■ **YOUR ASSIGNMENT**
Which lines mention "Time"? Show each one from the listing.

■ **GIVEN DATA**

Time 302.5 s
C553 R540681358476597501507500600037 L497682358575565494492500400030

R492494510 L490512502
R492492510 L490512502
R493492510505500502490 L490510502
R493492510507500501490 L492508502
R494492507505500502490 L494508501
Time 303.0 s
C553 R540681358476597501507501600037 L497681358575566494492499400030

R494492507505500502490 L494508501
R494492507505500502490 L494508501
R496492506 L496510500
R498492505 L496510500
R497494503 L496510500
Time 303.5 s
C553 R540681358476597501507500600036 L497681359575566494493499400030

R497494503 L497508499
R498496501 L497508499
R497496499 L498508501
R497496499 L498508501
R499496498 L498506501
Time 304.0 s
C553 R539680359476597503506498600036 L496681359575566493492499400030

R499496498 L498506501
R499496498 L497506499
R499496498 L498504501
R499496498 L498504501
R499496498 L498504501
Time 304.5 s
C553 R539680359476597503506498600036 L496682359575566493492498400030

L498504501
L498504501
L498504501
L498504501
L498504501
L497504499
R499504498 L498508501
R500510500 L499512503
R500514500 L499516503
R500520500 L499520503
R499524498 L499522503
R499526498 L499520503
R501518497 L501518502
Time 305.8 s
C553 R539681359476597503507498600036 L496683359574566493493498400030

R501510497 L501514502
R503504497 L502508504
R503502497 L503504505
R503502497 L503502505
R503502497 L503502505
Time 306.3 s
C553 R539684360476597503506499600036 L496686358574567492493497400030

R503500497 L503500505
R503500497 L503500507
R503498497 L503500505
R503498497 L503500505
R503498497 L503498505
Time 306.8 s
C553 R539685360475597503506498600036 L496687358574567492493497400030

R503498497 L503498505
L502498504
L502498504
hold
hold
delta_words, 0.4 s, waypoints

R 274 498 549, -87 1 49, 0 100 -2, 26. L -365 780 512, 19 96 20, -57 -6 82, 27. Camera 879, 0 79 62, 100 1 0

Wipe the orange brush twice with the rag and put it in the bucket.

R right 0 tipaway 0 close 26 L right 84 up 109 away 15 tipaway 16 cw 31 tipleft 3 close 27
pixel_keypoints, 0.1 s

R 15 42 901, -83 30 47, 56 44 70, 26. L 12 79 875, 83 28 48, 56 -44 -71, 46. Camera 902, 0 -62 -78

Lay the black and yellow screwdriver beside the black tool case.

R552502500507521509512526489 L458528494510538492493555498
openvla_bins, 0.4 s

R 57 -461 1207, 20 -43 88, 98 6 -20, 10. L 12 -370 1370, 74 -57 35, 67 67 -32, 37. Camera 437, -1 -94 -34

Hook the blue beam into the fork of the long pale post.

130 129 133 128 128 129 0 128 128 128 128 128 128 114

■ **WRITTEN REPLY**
Time 302.5 s
Time 303.0 s
Time 303.5 s
Time 304.0 s
Time 304.5 s
Time 305.8 s
Time 306.3 s
Time 306.8 s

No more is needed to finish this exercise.